Chuck Ebbert wrote:
Reported at https://bugzilla.redhat.com/show_bug.cgi?id=449315 In find_appropriate_src(): hlist_for_each_entry_rcu(nat, n, &bysource[h], bysource) { ct = nat->ct; if (same_src(ct, tuple)) { Dereference of ct in same_src() causes the oops. This only seems to happen on heavily loaded firewall machines. Kernel 2.6.24.7 works. The reporter identifies commit 4d354c5782dc352cec187845d17eedc2c2bfcf67 ("[NETFILTER]: nf_nat: use RCU for bysource hash") as a possible cause of the problem.
We have a similar looking report, but that one also affects 2.6.24: http://bugzilla.kernel.org/show_bug.cgi?id=10875 Anyways, does this patch help? When reallocating storage for a conntrack, it is replaced in the list before assigning the nat->ct pointer.
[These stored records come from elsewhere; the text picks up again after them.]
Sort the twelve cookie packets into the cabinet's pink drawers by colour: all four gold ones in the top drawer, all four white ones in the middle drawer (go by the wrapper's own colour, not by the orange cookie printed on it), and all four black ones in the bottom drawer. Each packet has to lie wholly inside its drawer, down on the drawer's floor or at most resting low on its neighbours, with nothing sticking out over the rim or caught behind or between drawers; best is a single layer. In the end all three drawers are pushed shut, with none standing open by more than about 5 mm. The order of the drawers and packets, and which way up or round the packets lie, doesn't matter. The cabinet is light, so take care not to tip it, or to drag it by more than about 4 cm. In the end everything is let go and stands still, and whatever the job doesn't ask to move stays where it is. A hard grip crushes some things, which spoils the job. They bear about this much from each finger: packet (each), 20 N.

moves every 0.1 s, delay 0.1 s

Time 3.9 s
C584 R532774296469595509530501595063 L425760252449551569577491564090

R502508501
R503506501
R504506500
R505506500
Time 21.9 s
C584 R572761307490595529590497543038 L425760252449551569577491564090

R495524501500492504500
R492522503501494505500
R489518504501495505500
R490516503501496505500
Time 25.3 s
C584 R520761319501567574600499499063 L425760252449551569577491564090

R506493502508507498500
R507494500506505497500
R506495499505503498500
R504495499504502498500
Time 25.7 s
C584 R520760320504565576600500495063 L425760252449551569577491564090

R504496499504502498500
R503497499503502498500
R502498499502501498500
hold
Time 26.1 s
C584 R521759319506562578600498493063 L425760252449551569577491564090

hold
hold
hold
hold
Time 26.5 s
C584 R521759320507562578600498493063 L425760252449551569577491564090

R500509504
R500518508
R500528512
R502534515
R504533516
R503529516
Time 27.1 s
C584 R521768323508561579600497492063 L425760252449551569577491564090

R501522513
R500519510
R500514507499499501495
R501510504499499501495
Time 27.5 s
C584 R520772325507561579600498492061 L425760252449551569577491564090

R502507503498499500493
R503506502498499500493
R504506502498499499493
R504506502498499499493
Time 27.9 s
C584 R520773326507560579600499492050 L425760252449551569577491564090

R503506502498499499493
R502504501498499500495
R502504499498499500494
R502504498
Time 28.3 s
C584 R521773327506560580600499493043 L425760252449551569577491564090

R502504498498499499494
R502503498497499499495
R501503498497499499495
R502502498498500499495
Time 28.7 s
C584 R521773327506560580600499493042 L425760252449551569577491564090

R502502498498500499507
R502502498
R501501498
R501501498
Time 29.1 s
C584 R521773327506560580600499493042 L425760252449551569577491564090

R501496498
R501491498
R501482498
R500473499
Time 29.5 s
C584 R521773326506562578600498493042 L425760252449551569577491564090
diff --git a/net/ipv4/netfilter/nf_nat_core.c b/net/ipv4/netfilter/nf_nat_core.c index 0457859..945da60 100644 --- a/net/ipv4/netfilter/nf_nat_core.c +++ b/net/ipv4/netfilter/nf_nat_core.c @@ -570,8 +570,8 @@ static void nf_nat_move_storage(void *new, void *old) return; spin_lock_bh(&nf_nat_lock); - hlist_replace_rcu(&old_nat->bysource, &new_nat->bysource); new_nat->ct = ct; + hlist_replace_rcu(&old_nat->bysource, &new_nat->bysource); spin_unlock_bh(&nf_nat_lock); }